Obama wraps State of Union speech tour in Chicago

President Obama steps off Air Force One at O'Hare Airport in Chicago, February 15, 2013.
February 15, 2013 12:26:37 PM PST
President Barack Obama is wrapping up his post-State of the Union tour by talking about how government can build "ladders of opportunity" into the middle class.

One student said she thinks the president's words will have a significant impact and this is just what the immunity needs. Barricades were set up around the school, and inside there was a sense of anticipation.

"I'm hoping to hear mostly about the effects of gun violence and how it sort of corrupts our community," said 18-year-old Hyde Park senior Vichina Austin. She will be in the school gym when President Obama addresses a crowd of 700 invited guests and students.

Obama is expected to touch on the plight of gun violence in the wake of the shooting of honor student Hadiya Pendleton, killed near her home.

"I believe the violence of Chicago has gotten to the point where a major leader has to come the to us and talk about how it's impacting us," Austin said.

Hyde Park Academy Principal Antonio Ross says the feeling inside the school was electric in anticipation of the president's visit. In addition to speaking to the crowd, Obama will meet privately with 20 young men to discuss the challenges of growing up in a rough neighborhood.

"This particular group of students he's going to meet with today, they've been in the program for a couple of years. I'm excited to see how they respond to the president. Normally, they are extremely Powerful," Dr. Ross said.

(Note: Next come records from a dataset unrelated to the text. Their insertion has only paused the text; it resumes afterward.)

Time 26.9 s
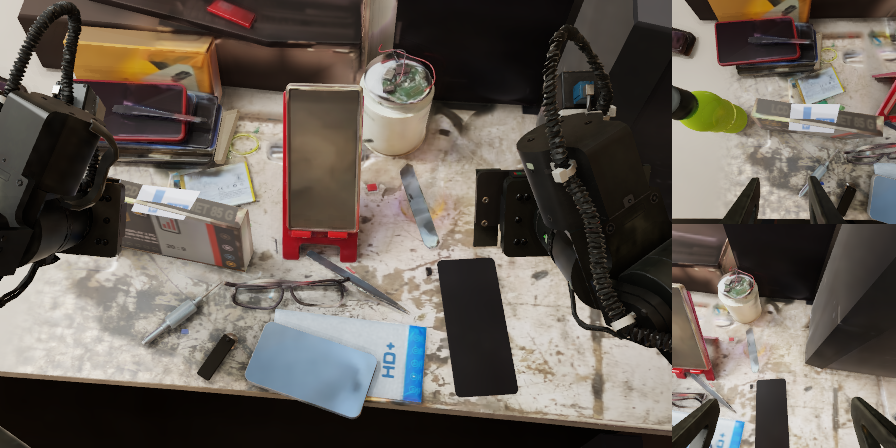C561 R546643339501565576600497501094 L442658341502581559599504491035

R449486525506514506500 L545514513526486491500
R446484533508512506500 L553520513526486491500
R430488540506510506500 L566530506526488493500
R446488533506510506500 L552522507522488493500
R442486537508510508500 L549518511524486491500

The president's brief trip home is part of a three-day push of his second term agenda, which comes on the heels of his State of the Union address. While he'll talk about the economy and education, many will be waiting to hear about his thoughts on the violence in his own back yard.

"A lot of our students come from the Englewood area, so they experience gun violence on a regular basis. We're hoping this visit from the president kind of echoes what we are already doing here at the school," Ross said.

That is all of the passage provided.